Daba igual que sus acusaciones fueran injustas. La justicia no tenía nada que ver en todo aquello. Billy lo sabía. Su turbación, la furia que la había embargado al descubrir lo que le había sucedido a su esposo, era toda la justificación que necesitaba. La situación exigía una cabeza de turco, y no había más candidatos presentes. Pero sus palabras le llegaron al alma. Su buena opinión siempre le había importado, y sabía que su pérdida lo dejaría en la miseria.

—Pensé que podía confiar en ti. Creía que estaría a salvo mientras estuviera contigo. Así que dime, ¿cómo ha podido ocurrir esto? —Exigió una respuesta, mirándolo fijamente a la cara, negándose a liberarlo de los grilletes que eran sus ojos—. Tú, Billy… a ti te lo pregunto. ¿Cómo has podido…?

—¡Mamá, basta!

Acallada por el grito de la niña, Helen se dio la vuelta. Vio a su hija de pie en la puerta. Los ojos cuajados de lágrimas de Lucy presentaban el aspecto abotargado de quien se acaba de despertar. El cinturón de su bata se arrastraba por el suelo a su espalda.

—¿Por qué estás siendo tan mala con Billy?

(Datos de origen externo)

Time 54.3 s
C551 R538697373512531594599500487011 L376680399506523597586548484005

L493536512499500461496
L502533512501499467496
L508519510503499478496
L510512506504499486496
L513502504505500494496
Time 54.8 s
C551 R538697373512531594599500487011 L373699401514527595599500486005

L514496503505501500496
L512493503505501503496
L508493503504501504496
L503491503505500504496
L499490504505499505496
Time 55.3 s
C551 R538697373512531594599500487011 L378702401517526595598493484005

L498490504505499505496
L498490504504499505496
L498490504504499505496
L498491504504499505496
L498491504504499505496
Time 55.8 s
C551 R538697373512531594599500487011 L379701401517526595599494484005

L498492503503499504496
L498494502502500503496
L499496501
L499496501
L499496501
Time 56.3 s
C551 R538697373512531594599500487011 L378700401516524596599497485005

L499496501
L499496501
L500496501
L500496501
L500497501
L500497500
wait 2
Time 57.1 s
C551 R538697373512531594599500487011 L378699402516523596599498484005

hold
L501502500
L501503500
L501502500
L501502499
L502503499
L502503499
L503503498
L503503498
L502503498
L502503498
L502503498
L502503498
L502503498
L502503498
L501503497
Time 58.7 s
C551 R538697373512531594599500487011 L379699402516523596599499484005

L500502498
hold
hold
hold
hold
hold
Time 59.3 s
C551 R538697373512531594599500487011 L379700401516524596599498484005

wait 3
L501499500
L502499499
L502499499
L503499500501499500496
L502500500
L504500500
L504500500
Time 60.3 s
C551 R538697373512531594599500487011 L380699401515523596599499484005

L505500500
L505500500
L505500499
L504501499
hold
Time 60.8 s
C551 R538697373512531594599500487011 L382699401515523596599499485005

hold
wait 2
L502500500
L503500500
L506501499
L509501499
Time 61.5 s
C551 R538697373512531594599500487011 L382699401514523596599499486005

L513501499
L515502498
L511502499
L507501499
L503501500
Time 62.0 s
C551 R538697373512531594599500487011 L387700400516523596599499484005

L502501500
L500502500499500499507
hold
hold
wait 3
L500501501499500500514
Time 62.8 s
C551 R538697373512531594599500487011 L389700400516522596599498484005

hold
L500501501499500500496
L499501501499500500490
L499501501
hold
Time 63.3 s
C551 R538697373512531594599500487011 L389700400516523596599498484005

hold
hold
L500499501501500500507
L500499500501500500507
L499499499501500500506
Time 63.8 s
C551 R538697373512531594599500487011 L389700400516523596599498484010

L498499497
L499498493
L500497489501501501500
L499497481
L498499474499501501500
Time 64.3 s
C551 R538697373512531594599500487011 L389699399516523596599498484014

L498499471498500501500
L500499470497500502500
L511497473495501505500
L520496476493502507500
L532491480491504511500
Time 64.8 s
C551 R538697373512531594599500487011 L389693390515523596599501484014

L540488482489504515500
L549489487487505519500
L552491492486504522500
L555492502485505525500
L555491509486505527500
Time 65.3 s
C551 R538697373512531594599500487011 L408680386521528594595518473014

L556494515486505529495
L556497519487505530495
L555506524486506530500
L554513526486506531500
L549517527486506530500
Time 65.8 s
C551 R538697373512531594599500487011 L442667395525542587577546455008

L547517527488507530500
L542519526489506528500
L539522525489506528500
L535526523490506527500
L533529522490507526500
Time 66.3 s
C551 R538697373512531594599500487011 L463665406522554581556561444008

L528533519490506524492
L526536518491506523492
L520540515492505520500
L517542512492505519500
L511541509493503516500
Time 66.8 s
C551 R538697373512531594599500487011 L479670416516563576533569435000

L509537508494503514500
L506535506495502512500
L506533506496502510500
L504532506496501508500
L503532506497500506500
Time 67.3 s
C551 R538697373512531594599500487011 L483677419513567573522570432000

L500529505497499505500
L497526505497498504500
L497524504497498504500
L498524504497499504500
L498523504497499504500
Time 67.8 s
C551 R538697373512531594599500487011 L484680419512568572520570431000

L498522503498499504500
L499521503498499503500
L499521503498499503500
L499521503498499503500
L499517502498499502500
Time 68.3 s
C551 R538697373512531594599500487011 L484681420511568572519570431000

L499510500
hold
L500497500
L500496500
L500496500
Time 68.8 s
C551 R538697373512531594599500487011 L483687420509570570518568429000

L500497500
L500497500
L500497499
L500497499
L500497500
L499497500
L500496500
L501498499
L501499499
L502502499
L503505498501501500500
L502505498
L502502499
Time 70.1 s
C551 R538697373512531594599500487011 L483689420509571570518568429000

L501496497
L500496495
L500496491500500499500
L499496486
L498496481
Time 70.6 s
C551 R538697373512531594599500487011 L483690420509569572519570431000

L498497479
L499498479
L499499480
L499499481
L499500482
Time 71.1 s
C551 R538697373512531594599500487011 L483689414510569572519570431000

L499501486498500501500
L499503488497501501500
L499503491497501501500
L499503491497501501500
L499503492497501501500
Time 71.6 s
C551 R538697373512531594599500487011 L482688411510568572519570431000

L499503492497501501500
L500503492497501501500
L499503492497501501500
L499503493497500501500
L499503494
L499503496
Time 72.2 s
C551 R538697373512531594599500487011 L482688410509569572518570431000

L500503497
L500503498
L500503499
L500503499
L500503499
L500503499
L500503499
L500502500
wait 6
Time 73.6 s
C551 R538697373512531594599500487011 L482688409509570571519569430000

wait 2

—¡Lucinda Madden! —Pillada por sorpresa, Helen pugnó por recuperarse—. Vete a la cama ahora mismo.

—¡No!

Desafiante, la pequeña entró en la cocina. Se colocó delante del sargento. Pálida por la enormidad de su rebelión, plantó cara a su madre.

—No hasta que me lo prometas —declaró, con voz trémula.

—¿Prometerte qué?

—Que no volverás a ser mala con él.

—¿Y por qué debería hacer eso?

—Porque es nuestro amigo.

Helen miró fijamente a su hija. Parecía consternada, y Billy vio, comprendió de repente, que su enfado sólo había sido un disfraz, algo a lo que aferrarse. Que saber lo cerca que había estado Madden de la muerte esa tarde había hecho hervir sus emociones, empujándola al filo de la locura. Con un esfuerzo tremendo se repuso ahora para decir:

—¿Porque es nuestro amigo? —Contempló a la pequeña figura ante ella, como si estuviera perpleja. Una sonrisa afloró a sus labios—. Pues claro que lo es. Y gracias por recordármelo, cariño. Te prometo no volver a ser mala.

Se agachó y le dio un beso a la niña.

Al incorporarse, Billy vio que las lágrimas habían empezado a rodarle por las mejillas. Madden ya se había levantado y acudió junto a ella de inmediato. Abrazándola, la apartó de la mesa y se quedaron juntos, sin hablar, aferrados el uno al otro tan estrechamente que podrían haber pasado por una sola persona.

Con los ojos como platos, Lucy miró a Billy en busca de una explicación. El sargento se llevó un dedo a los labios.

—Vayamos arriba —le susurró al oído; cogidos de la mano, de puntillas, salieron juntos de la cocina.